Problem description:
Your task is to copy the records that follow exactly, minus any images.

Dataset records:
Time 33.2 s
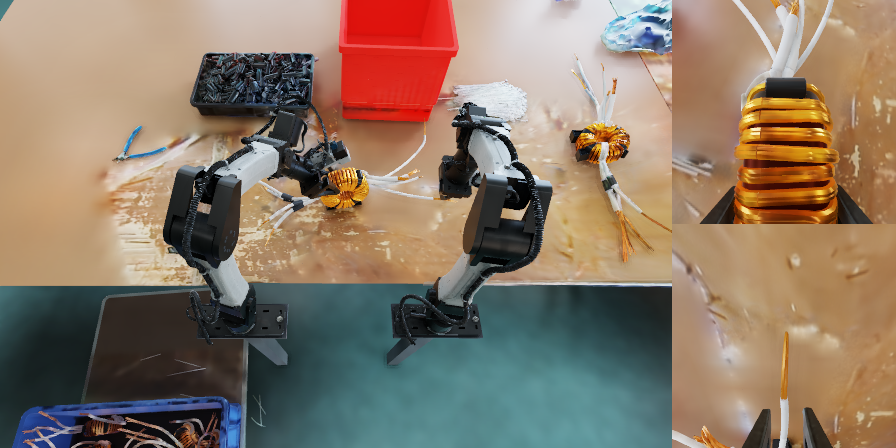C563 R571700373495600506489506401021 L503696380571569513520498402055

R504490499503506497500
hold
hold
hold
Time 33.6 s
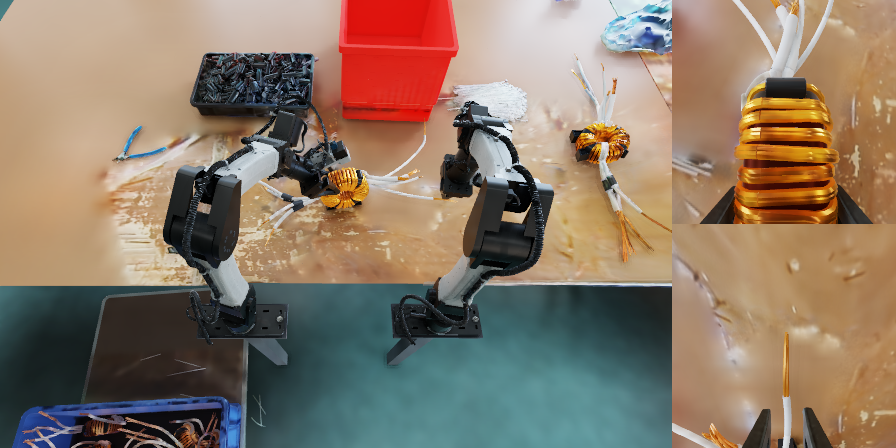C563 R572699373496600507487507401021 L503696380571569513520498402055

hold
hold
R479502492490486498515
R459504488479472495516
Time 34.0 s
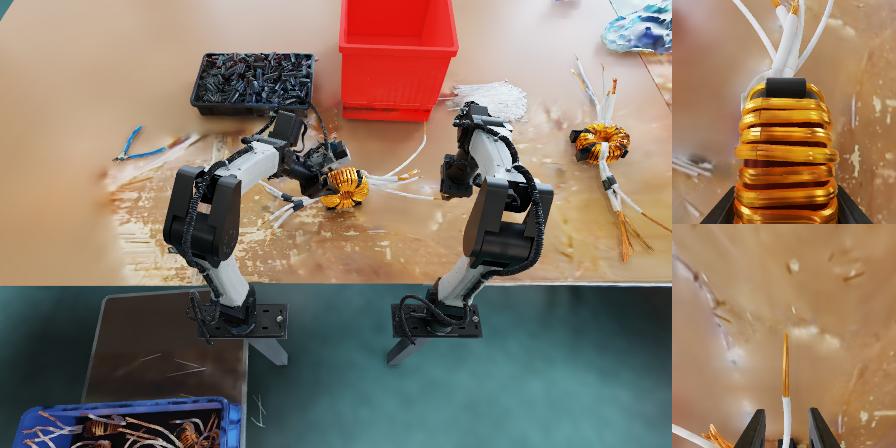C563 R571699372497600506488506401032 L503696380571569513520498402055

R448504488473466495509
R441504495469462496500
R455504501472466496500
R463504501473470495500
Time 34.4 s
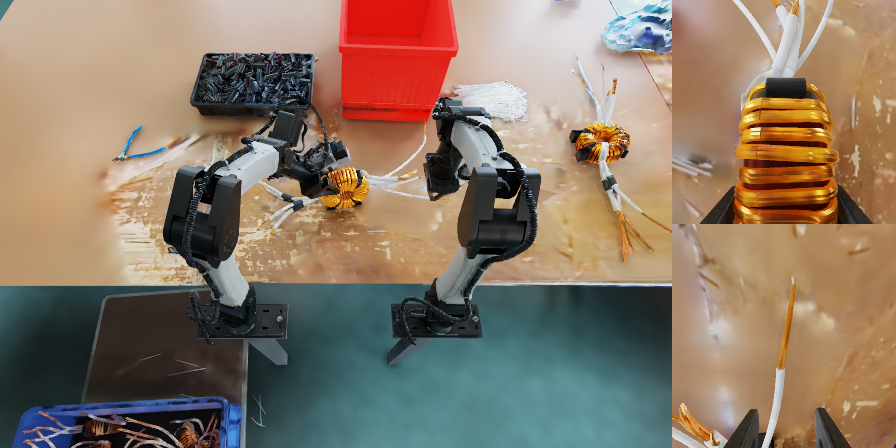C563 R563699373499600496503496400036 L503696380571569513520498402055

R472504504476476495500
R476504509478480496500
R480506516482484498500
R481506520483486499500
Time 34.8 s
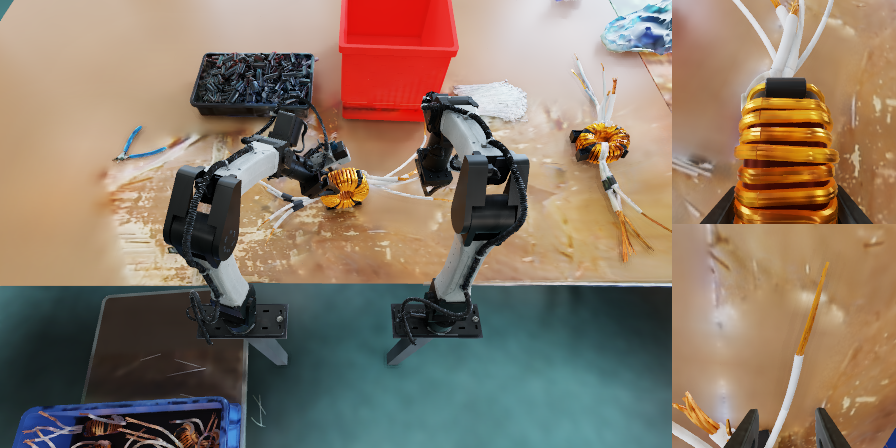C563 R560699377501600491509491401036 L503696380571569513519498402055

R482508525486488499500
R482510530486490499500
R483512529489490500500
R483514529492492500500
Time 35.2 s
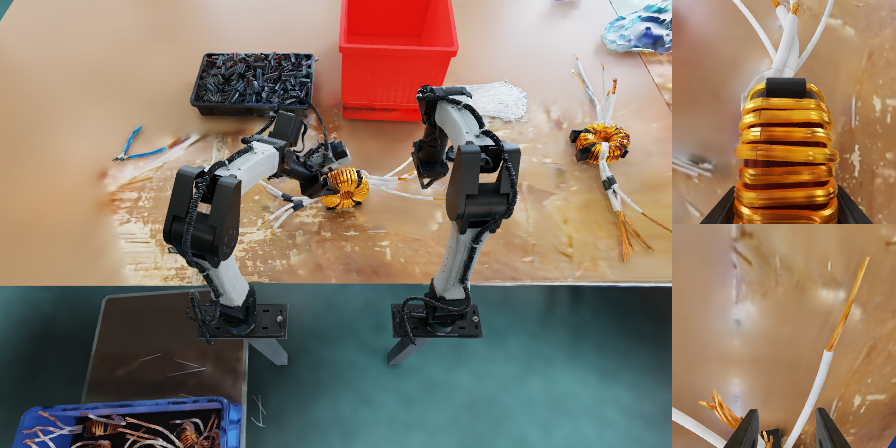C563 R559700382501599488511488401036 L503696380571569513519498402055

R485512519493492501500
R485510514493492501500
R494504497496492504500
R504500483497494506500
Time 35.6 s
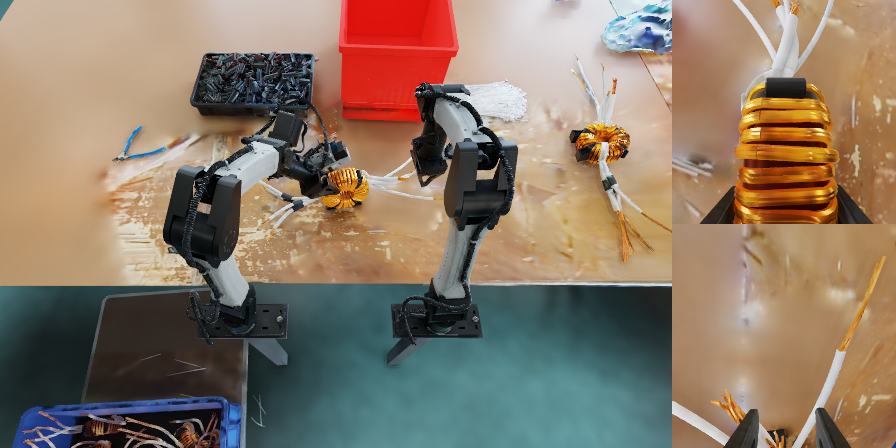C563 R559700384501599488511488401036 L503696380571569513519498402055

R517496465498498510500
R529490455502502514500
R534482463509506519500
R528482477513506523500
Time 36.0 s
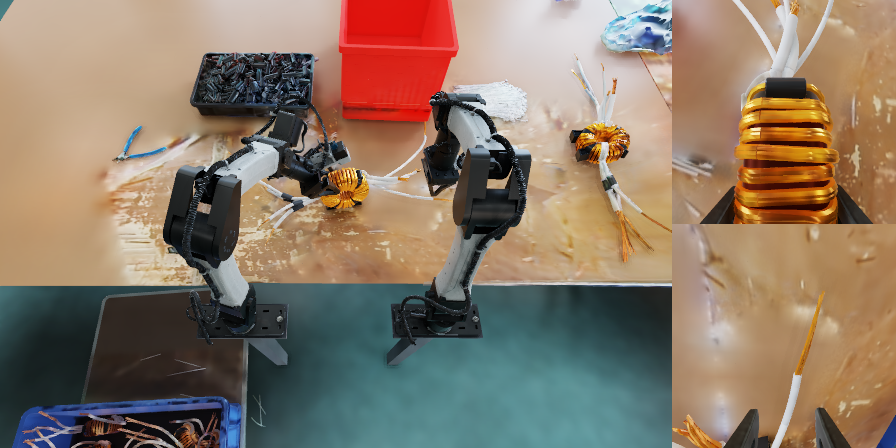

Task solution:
Time 33.2 s
C563 R571700373495600506489506401021 L503696380571569513520498402055

R504490499503506497500
hold
hold
hold
Time 33.6 s
C563 R572699373496600507487507401021 L503696380571569513520498402055

hold
hold
R479502492490486498515
R459504488479472495516
Time 34.0 s
C563 R571699372497600506488506401032 L503696380571569513520498402055

R448504488473466495509
R441504495469462496500
R455504501472466496500
R463504501473470495500
Time 34.4 s
C563 R563699373499600496503496400036 L503696380571569513520498402055

R472504504476476495500
R476504509478480496500
R480506516482484498500
R481506520483486499500
Time 34.8 s
C563 R560699377501600491509491401036 L503696380571569513519498402055

R482508525486488499500
R482510530486490499500
R483512529489490500500
R483514529492492500500
Time 35.2 s
C563 R559700382501599488511488401036 L503696380571569513519498402055

R485512519493492501500
R485510514493492501500
R494504497496492504500
R504500483497494506500
Time 35.6 s
C563 R559700384501599488511488401036 L503696380571569513519498402055

R517496465498498510500
R529490455502502514500
R534482463509506519500
R528482477513506523500
Time 36.0 s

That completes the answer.